And a beating would apparently do us good.

Gregory Adams 23 Oct 2014TheTyee.ca

Gregory Adams is a regular contributor to The Tyee.

Though the official announcement of Scott Walker and Sunn O)))'s new Soused LP came just a few months ago, the prospect of an epic and probably insane collaboration between the '60s pop prince-turned-experimental sound auteur and the speaker-blasting American drone metal outfit has been dangling for some time now.

Originally, gloomsmiths Sunn O))) (Greg Anderson and Stephen O’Malley) had asked Walker to take part in the recording sessions for their 2009 effort, Monoliths & Dimensions, but he had to decline. The vocalist's 2012 effort Bish Bosch, however, featured overpowering, paint-peeling waves of sustained fuzz-bass work akin to Sunn on tracks like "Corps De Blah," perhaps planting a seed to reconnect with the outfit.

Finally plucked from the conceptual abyss, the five-song Soused submerges listeners into a darkened soundscape of avant garde arrangements, ear-blistering guitar noise and the unsettling presence of Walker's wavering vocals.

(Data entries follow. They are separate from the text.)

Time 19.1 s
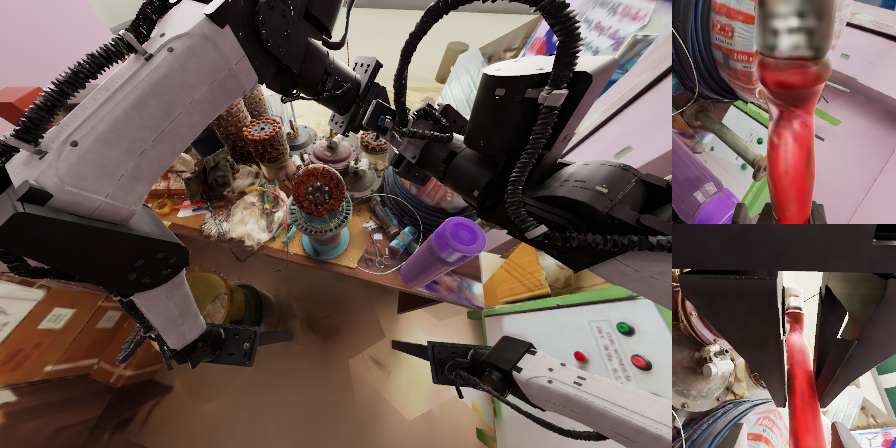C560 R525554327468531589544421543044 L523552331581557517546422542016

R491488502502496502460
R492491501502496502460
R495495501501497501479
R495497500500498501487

Despite this, the first few notes of "Brando" come out surprisingly sunny. Sounding something like an inverted mash-up of Snow White's "Some Day My Prince Will Come" and Guns N' Roses' "Sweet Child O' Mine," the mix of Walker's quasi-operatic vocals, a shimmering bed of electronics and golden guitar god licks make for one of the most pleasant introductions to an LP this year. From there, though, things get, well... a little freaky.

The rest of the nearly nine-minute composition is filled with ominous, overbearing bass and the most satanic wind instrument sounds this side of a Krzysztof Komeda score. This is only intensified by Walker's quivered out confession that "a beating would do me a world of good," which pairs nicely with the steady, punitive crack of a bullwhip. An interview had the vocalist confessing that the lyrics reference the multiple on-screen beatings Marlon Brando endured in his movie career.

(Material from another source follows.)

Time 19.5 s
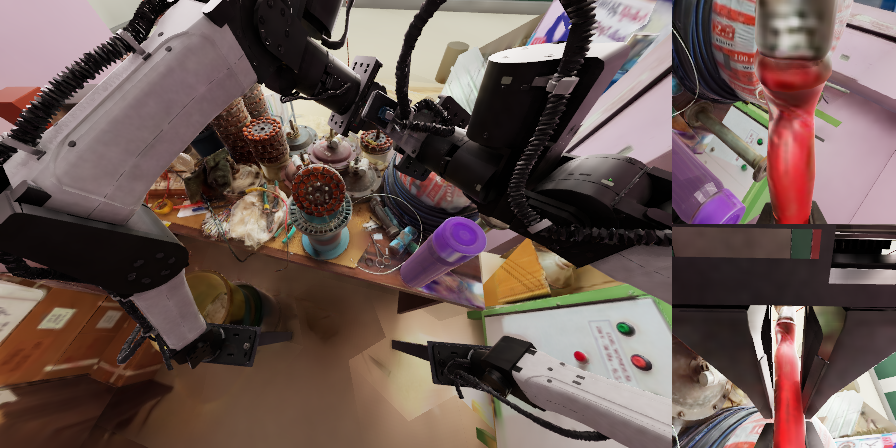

Across the board, Soused keeps things unsettling. The hint of conventional rock riffing presents itself on the opening moments of "Bull," only to be upended by bleak, Latin-sung ejaculations and the record's most epically stretched-out moments of distortion. "Fetish" melds horror score keyboards, what could be the grinding of a belt sander on bone, shamanic chanting and, most surprisingly, a straightforward backbeat with the imagery of blackness "winding through grip-mangled fingers."

As could be expected, "Lullaby" likewise does not make for the best bedtime music. The spaciously paced arrangement features but a few clicks and clacks as Walker outlines a situation in which he's soliciting his musical services. "The most intimate personal choices and requests central to your personal dignity will be sung," the singer promises before bellowing out: "Hey nonny nonny!" Daemonic and detuned string-damaging sounds soon surface from the Sunn crew to keep things extra petrifying.

"Why don't minstrels go house to house, howling songs the way they used to," the avant garde madman ponders in the piece, a reworked version of his "Lullaby (By-By-By)" contribution to German singer Ute Lemper's 2000 album Punishing Kiss. To put it bluntly: it's one thing to keep to yourself with Soused cranked on the stereo, but it's quite another to imagine Walker crossing your neighbourhood late at night, using a crooked creeper's croon from the other side of a peephole to keep you company. If, by chance, he does come knocking at your door, you're going to need a drink.  [Tyee]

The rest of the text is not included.